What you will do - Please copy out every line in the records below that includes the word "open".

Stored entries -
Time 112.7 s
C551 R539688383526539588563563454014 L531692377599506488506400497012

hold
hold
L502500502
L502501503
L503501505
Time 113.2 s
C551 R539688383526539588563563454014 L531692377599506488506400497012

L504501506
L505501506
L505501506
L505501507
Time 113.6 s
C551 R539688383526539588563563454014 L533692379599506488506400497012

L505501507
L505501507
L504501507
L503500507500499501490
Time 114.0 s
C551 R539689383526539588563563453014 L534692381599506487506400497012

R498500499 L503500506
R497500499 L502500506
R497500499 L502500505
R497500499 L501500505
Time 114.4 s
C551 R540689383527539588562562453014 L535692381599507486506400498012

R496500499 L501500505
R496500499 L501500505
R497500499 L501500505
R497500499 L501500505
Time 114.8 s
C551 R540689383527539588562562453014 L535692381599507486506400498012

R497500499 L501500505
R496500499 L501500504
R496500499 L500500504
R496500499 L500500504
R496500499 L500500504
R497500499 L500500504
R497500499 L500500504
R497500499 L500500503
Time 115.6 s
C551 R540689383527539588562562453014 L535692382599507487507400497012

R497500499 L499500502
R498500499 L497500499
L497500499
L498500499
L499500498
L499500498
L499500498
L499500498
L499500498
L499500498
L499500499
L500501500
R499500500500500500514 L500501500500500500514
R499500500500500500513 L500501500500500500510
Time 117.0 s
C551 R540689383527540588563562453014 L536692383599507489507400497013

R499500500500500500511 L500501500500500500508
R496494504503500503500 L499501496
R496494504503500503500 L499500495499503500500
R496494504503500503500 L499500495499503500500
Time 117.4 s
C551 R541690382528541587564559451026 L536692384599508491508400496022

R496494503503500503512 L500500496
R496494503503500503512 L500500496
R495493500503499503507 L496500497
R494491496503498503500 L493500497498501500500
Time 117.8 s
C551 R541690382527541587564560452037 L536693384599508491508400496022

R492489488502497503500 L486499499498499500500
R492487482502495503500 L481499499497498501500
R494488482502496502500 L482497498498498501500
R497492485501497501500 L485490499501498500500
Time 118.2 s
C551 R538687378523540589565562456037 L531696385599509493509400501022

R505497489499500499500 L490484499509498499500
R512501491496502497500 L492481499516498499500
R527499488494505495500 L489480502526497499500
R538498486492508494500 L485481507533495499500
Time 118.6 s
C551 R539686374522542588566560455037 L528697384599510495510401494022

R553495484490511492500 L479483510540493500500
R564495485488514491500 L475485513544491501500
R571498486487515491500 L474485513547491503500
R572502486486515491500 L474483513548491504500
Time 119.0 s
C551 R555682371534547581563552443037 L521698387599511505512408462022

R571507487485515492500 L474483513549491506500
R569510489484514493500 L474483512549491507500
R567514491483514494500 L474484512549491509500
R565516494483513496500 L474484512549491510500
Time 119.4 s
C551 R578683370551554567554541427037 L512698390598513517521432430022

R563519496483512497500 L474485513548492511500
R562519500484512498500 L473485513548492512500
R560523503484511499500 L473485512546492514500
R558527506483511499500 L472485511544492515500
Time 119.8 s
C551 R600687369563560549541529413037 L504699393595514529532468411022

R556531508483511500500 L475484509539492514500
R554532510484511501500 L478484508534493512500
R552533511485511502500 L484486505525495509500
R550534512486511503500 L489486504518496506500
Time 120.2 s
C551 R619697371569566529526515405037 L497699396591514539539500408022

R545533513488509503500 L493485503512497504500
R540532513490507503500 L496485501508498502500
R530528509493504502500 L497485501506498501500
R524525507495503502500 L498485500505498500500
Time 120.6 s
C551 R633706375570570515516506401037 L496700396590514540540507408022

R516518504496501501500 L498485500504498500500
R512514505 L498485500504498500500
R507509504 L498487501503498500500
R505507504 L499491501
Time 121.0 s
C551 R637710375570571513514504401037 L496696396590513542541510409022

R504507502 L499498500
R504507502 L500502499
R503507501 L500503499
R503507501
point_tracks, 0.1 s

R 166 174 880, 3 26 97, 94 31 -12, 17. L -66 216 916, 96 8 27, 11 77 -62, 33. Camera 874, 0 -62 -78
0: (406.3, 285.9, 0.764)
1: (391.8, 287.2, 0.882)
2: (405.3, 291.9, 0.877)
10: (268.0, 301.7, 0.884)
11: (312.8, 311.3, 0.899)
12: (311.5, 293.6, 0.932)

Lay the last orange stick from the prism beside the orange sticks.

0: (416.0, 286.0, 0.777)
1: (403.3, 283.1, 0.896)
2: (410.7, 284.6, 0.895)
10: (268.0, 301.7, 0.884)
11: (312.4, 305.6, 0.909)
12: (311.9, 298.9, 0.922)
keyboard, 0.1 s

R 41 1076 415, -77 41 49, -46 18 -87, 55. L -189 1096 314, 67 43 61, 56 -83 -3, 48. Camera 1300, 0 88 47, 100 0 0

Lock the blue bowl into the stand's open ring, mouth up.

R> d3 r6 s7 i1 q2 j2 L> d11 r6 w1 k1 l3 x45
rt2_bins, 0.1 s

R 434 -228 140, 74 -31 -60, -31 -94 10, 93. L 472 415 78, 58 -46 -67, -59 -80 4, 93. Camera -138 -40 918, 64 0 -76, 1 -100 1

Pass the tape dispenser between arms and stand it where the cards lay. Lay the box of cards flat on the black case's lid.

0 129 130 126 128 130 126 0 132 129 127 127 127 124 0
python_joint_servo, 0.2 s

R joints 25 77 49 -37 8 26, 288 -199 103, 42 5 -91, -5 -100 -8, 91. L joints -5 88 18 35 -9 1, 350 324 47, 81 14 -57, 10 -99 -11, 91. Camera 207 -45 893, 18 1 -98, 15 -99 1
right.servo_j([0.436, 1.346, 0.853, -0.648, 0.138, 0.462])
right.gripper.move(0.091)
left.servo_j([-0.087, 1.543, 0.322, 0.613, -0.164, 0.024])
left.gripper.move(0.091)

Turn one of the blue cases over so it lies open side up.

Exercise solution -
Lock the blue bowl into the stand's open ring, mouth up.
Turn one of the blue cases over so it lies open side up.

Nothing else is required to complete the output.